Kernels for sequence and time series data (non-static)

These kernels handle sequence and time series data, similar to a 1d CNN with global average pooling. To use one of these, when initializing the model, set kernel_choice = 'kernel name', e.g. kernel_choice = "Conv1dRBF".

IMPORTANT NOTE: In addition to these choices, you can use the FastConv1d kernel for sequences, which is described under Feature Extractors since it is actually a feature extractor rather than a typical kernel. FastConv1d is equivalent to the Conv1dTwoLayer kernel described below but sometimes using the feature extractor in preference to the kernel shown here can be useful.

Sequence Kernels

Kernel Name

Description

kernel_settings

Conv1dRBF

Compares sequences by averaging over
an RBF kernel applied pairwise to
all subsequences of length “conv_width”
in the two sequences.
“conv_width”:int
“averaging”: str One of ‘none’, ‘sqrt’,
‘full’. See below.
“intercept”:bool

Conv1dMatern

Compares sequences by averaging over
a Matern kernel applied pairwise to
all subsequences of length “conv_width”
in the two sequences.
“conv_width”:int
“averaging”: str One of ‘none’, ‘sqrt’,
‘full’. See below.
“intercept”:bool
“matern_nu”:float

Conv1dCauchy

Compares sequences by averaging over
a Cauchy kernel applied pairwise to
all subsequences of length “conv_width”
in the two sequences.
“conv_width”:int
“averaging”: str One of ‘none’, ‘sqrt’,
‘full’. See below.
“intercept”:bool

Conv1dTwoLayer

Compares sequences by performing random-weight
convolutions over the input, applying ReLU
activation with global maxpooling, then
supplying the resulting features as input
to an RBF kernel layer.
“init_rffs”: int The number of random
filter convolutions to perform.
“intercept”: bool
“conv_width”: The width of the random filters.

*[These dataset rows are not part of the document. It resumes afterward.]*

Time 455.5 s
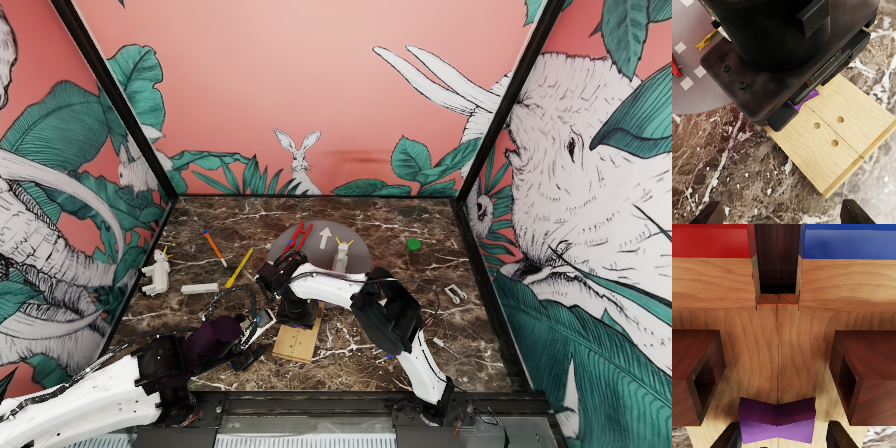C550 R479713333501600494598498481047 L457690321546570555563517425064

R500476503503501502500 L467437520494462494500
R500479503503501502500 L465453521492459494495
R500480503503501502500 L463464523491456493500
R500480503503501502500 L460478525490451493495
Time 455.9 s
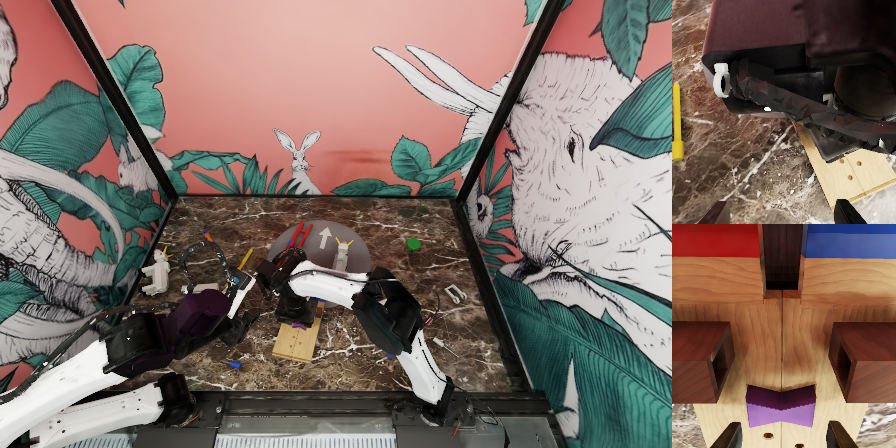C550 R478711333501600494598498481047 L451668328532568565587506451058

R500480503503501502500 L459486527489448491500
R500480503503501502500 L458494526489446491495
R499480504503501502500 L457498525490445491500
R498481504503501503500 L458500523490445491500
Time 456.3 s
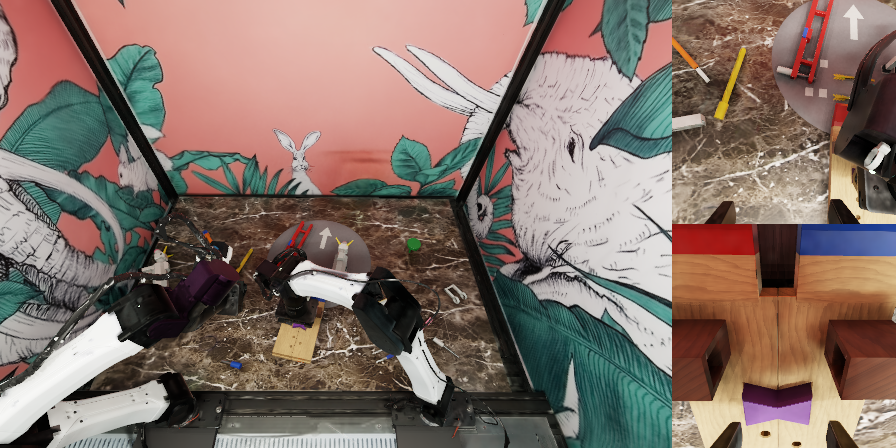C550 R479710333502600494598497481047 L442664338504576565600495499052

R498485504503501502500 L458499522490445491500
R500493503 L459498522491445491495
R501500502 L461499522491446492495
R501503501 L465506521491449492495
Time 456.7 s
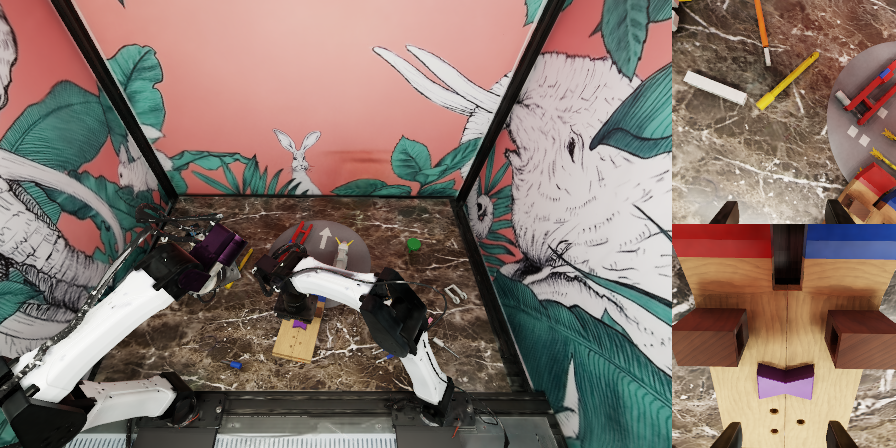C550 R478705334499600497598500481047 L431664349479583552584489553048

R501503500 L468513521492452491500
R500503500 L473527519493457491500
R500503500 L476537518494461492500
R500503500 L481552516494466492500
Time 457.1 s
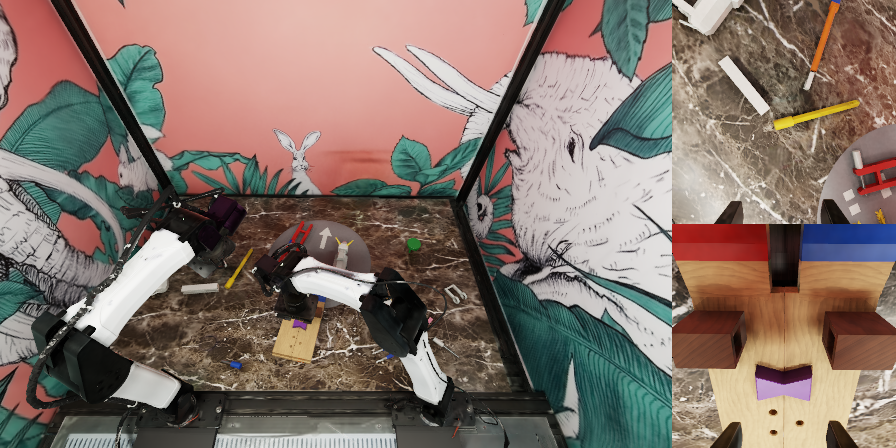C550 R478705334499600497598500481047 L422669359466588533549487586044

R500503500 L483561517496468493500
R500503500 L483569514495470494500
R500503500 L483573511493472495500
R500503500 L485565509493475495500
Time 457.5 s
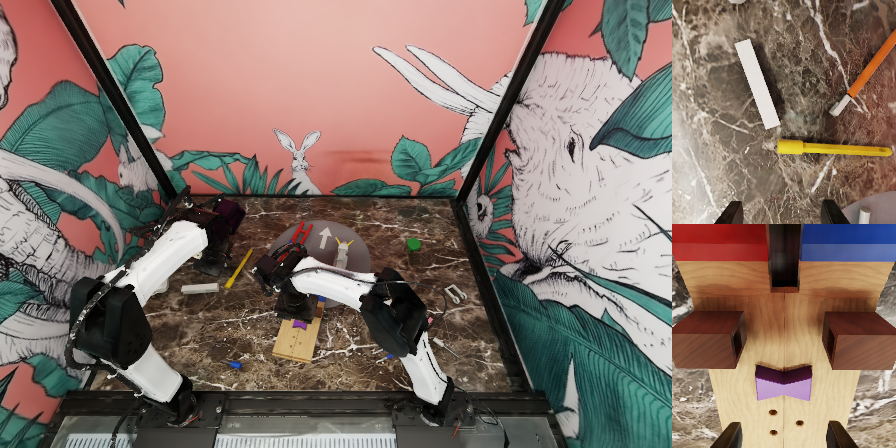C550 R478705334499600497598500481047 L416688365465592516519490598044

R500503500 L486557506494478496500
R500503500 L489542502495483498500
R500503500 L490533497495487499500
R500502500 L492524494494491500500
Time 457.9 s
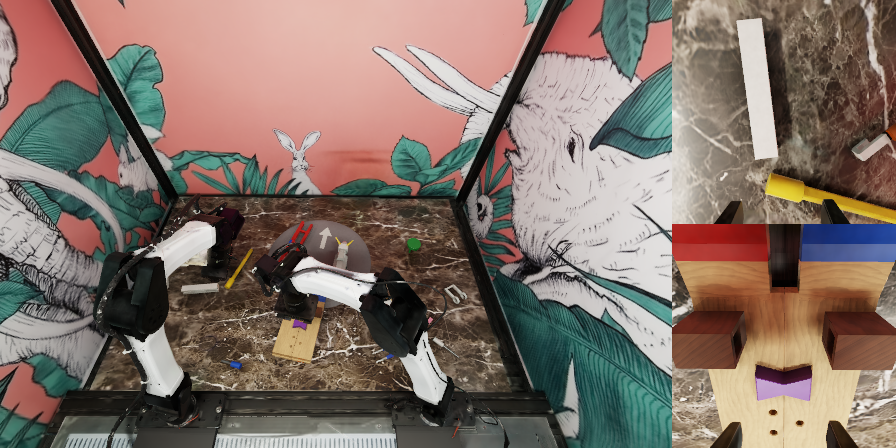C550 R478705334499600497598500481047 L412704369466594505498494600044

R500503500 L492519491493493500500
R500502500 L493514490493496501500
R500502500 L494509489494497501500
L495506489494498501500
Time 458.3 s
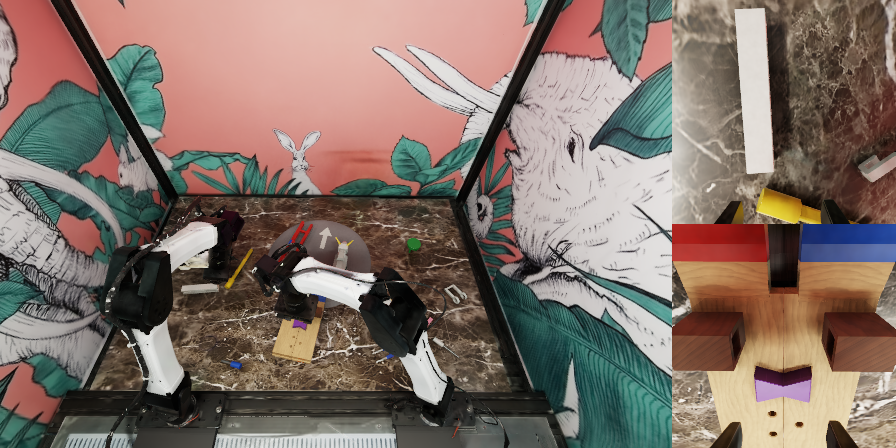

The Conv1dTwoLayer kernel is analogous to a three-layer convolutional neural network; it applies a set of random filters to the input, applies ReLU activation and global maxpooling, then uses the resulting features as input to an RBF kernel. You can control the number of random filters using the “init_rffs” option. A larger value for “init_rffs” will make the model slower but improve accuracy (albeit with diminishing returns).

If we have a sequence (or time series) of length N and k = conv_width, to measure the similarity of two sequences A and B, the Conv1dMatern, Conv1dRBF and Conv1dCauchy take all the length k subsequences of A and for each length k subsequence in A, evaluate an RBF or Cauchy or Matern kernel on it against all length d subsequences in B. The net similarity is the sum across all of these. If implemented as described, of course, this kernel would be extremely inefficient. In xGPR, however, we implement this kernel in such a way we can achieve linear scaling in both number of datapoints and sequence length.

Be aware that these convolution kernels are slower than fixed-vector input kernels, especially for long sequences, because to avoid using excessive memory, the convolutions are performed in batches (rather than all at once). As a compensating factor, they frequently need fewer random features to achieve good performance.

When using any of these kernels, you are required to supply sequence_lengths when building a dataset or doing inference. This is the number of elements in each sequence. xGPR uses this information to mask out any zero-padding you may have applied to make all the sequences the same length.

Note that all except the Conv1dTwoLayer kernel offer averaging as an option. What this means is as follows. The Conv1dRBF kernel computes the similarity of two graphs for convolution width k with \(L_1\) elements in sequence 1, \(L_2\) elements in sequence 2 as:

\[k(x_1, x_2) = \sum_i^{L_1 - k + 1} \sum_j^{L_2 - k + 1} e^{\sigma ||x_1[i:i+k] - x_2[j:j+k]||^2}\]

Cauchy and Matern are the same except with Cauchy and Matern kernels substituted.

Notice that if \(K_1 = L_1 - k + 1\), this is actually performing \(K_1 * K_2\) k-mer comparisons between the two, so the result will be larger when the sequences are longer. We can compensate for this by dividing by \(K_1 * K_2\), which is full averaging, or dividing by \(\sqrt{K_1 * K_2}\), which is sqrt averaging. Averaging is helpful if the property you are trying to predict does not depend on sequence length. It is counterproductive if sequence length actually is important.

Usually the validation set performance difference between Conv1dMatern, Conv1dCauchy and Conv1dRBF is small; if this is your primary concern, we recommend defaulting to Conv1dRBF and experimenting with the others if desired to see if some small further performance achievement can be obtained. Conv1dTwoLayer by contrast can sometimes perform significantly better (or worse) than these other options.